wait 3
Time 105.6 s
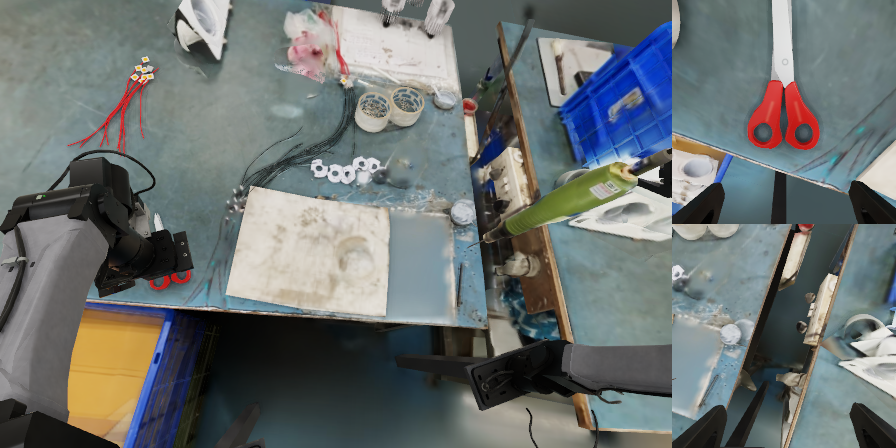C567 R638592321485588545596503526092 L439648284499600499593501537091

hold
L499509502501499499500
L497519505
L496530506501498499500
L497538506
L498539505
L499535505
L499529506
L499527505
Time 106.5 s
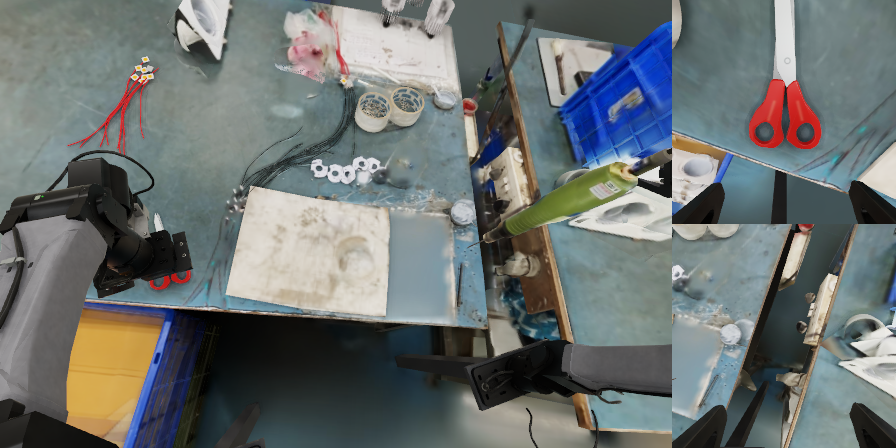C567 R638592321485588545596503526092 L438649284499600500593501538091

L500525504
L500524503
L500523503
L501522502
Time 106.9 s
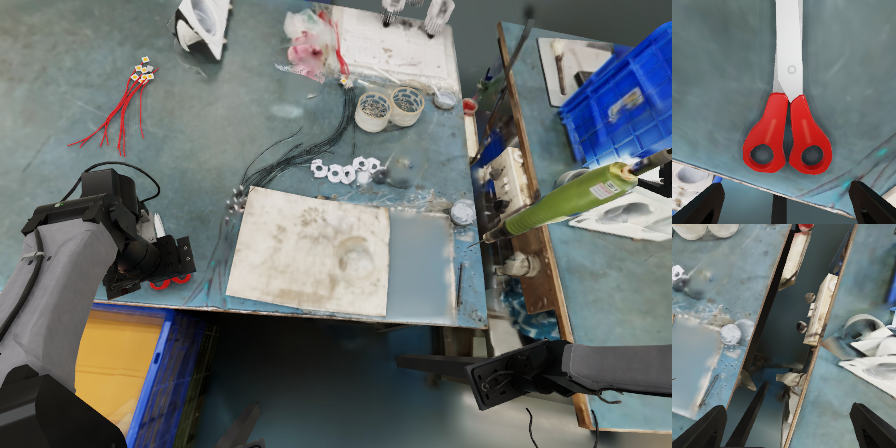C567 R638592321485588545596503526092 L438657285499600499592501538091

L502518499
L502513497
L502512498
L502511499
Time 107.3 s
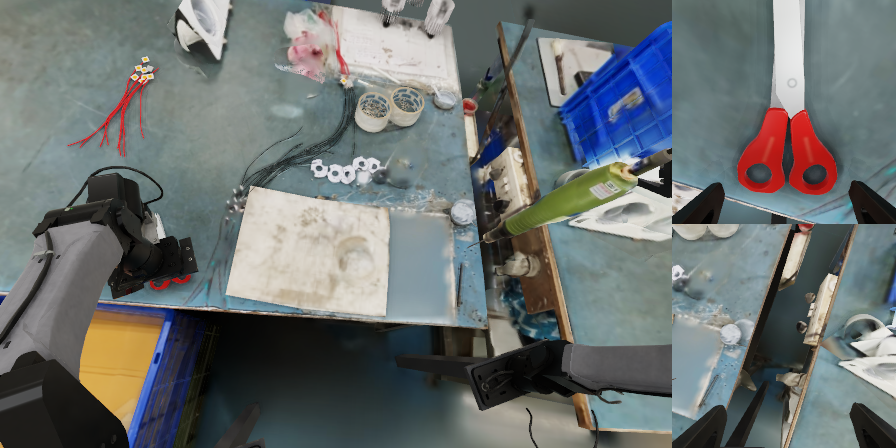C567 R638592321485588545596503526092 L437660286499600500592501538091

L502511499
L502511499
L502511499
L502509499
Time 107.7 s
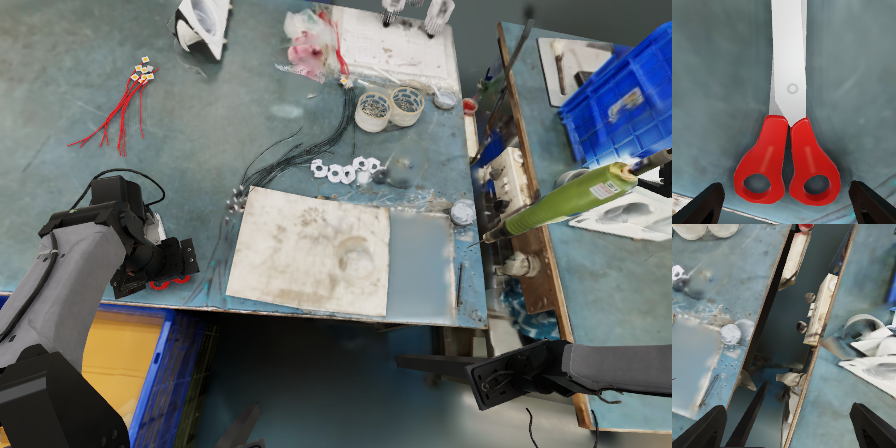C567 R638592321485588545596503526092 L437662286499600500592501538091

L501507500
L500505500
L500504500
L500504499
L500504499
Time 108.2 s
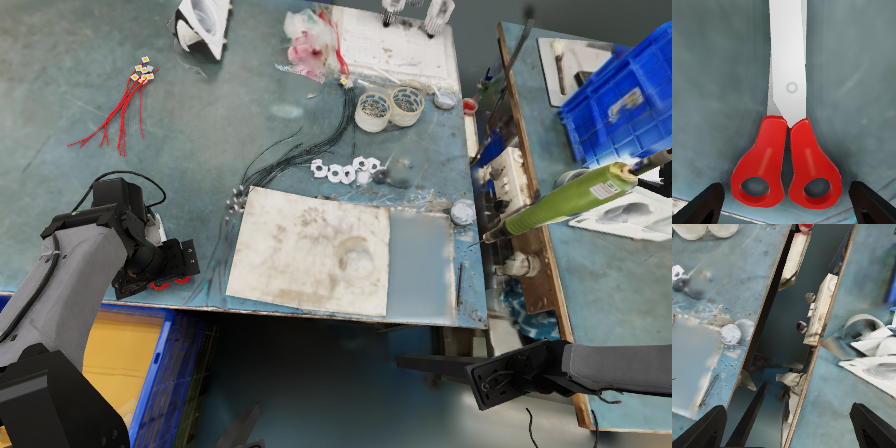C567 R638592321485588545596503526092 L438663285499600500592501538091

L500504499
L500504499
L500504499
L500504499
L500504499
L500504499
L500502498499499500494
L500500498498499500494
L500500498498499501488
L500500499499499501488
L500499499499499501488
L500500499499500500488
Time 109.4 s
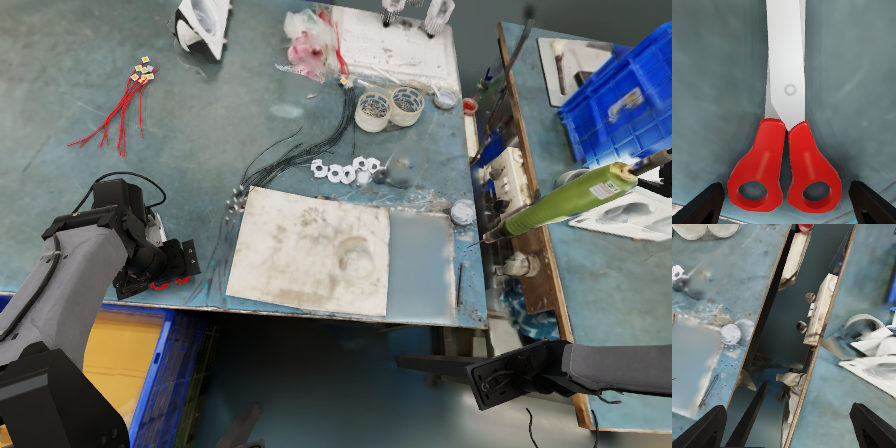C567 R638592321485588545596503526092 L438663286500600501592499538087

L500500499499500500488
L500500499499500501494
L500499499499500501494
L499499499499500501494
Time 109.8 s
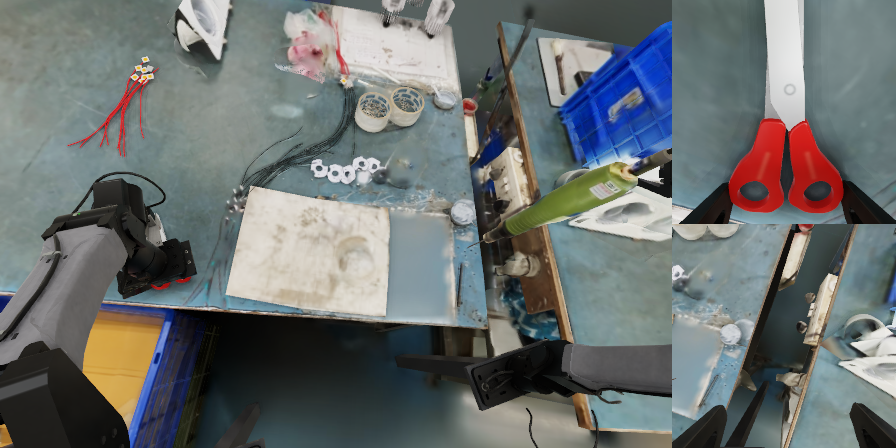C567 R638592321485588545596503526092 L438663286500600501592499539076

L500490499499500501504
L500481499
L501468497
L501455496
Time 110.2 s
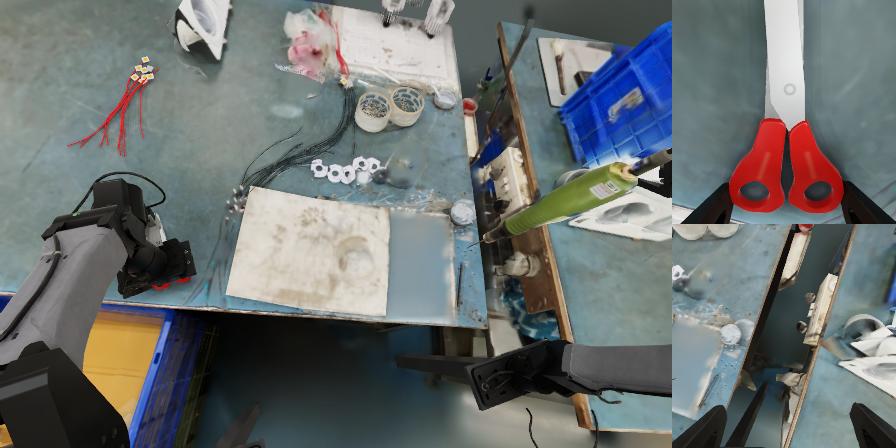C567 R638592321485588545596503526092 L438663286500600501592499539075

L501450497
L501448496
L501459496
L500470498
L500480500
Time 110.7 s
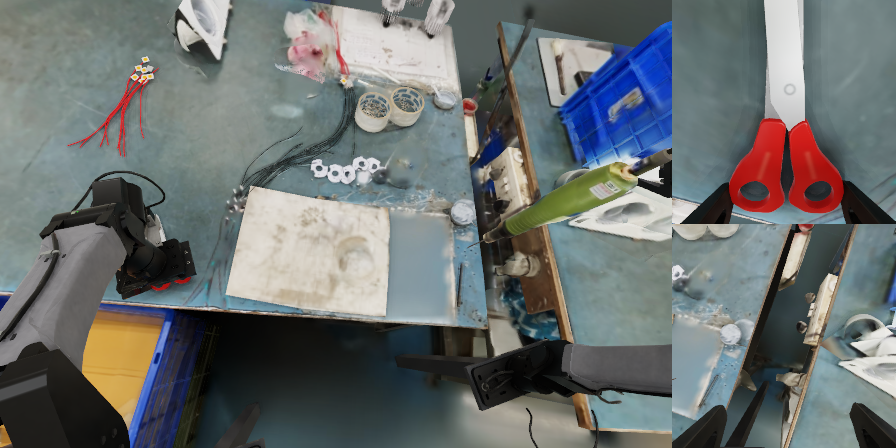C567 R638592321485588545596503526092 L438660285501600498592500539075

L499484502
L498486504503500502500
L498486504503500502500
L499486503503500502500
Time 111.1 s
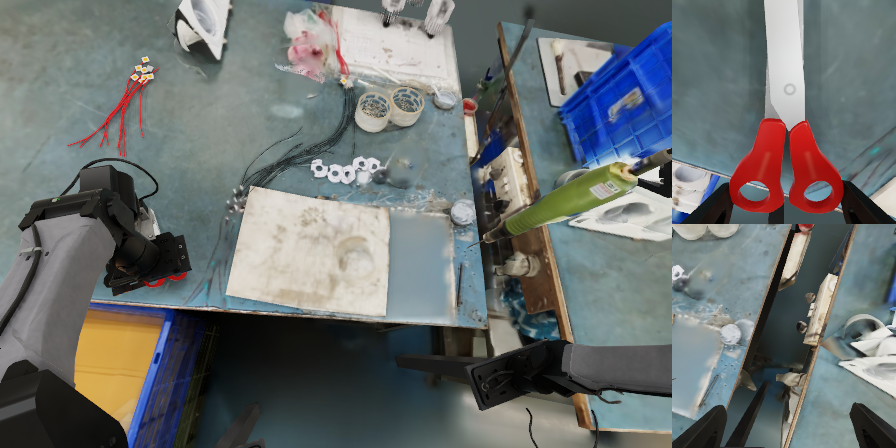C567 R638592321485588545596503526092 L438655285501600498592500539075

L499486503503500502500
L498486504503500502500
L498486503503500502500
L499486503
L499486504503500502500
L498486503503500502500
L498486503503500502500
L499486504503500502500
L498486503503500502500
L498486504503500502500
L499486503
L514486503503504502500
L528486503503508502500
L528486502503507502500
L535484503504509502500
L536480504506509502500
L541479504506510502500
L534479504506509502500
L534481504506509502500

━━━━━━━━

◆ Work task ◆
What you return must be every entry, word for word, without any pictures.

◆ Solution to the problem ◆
wait 3
Time 105.6 s
C567 R638592321485588545596503526092 L439648284499600499593501537091

hold
L499509502501499499500
L497519505
L496530506501498499500
L497538506
L498539505
L499535505
L499529506
L499527505
Time 106.5 s
C567 R638592321485588545596503526092 L438649284499600500593501538091

L500525504
L500524503
L500523503
L501522502
Time 106.9 s
C567 R638592321485588545596503526092 L438657285499600499592501538091

L502518499
L502513497
L502512498
L502511499
Time 107.3 s
C567 R638592321485588545596503526092 L437660286499600500592501538091

L502511499
L502511499
L502511499
L502509499
Time 107.7 s
C567 R638592321485588545596503526092 L437662286499600500592501538091

L501507500
L500505500
L500504500
L500504499
L500504499
Time 108.2 s
C567 R638592321485588545596503526092 L438663285499600500592501538091

L500504499
L500504499
L500504499
L500504499
L500504499
L500504499
L500502498499499500494
L500500498498499500494
L500500498498499501488
L500500499499499501488
L500499499499499501488
L500500499499500500488
Time 109.4 s
C567 R638592321485588545596503526092 L438663286500600501592499538087

L500500499499500500488
L500500499499500501494
L500499499499500501494
L499499499499500501494
Time 109.8 s
C567 R638592321485588545596503526092 L438663286500600501592499539076

L500490499499500501504
L500481499
L501468497
L501455496
Time 110.2 s
C567 R638592321485588545596503526092 L438663286500600501592499539075

L501450497
L501448496
L501459496
L500470498
L500480500
Time 110.7 s
C567 R638592321485588545596503526092 L438660285501600498592500539075

L499484502
L498486504503500502500
L498486504503500502500
L499486503503500502500
Time 111.1 s
C567 R638592321485588545596503526092 L438655285501600498592500539075

L499486503503500502500
L498486504503500502500
L498486503503500502500
L499486503
L499486504503500502500
L498486503503500502500
L498486503503500502500
L499486504503500502500
L498486503503500502500
L498486504503500502500
L499486503
L514486503503504502500
L528486503503508502500
L528486502503507502500
L535484503504509502500
L536480504506509502500
L541479504506510502500
L534479504506509502500
L534481504506509502500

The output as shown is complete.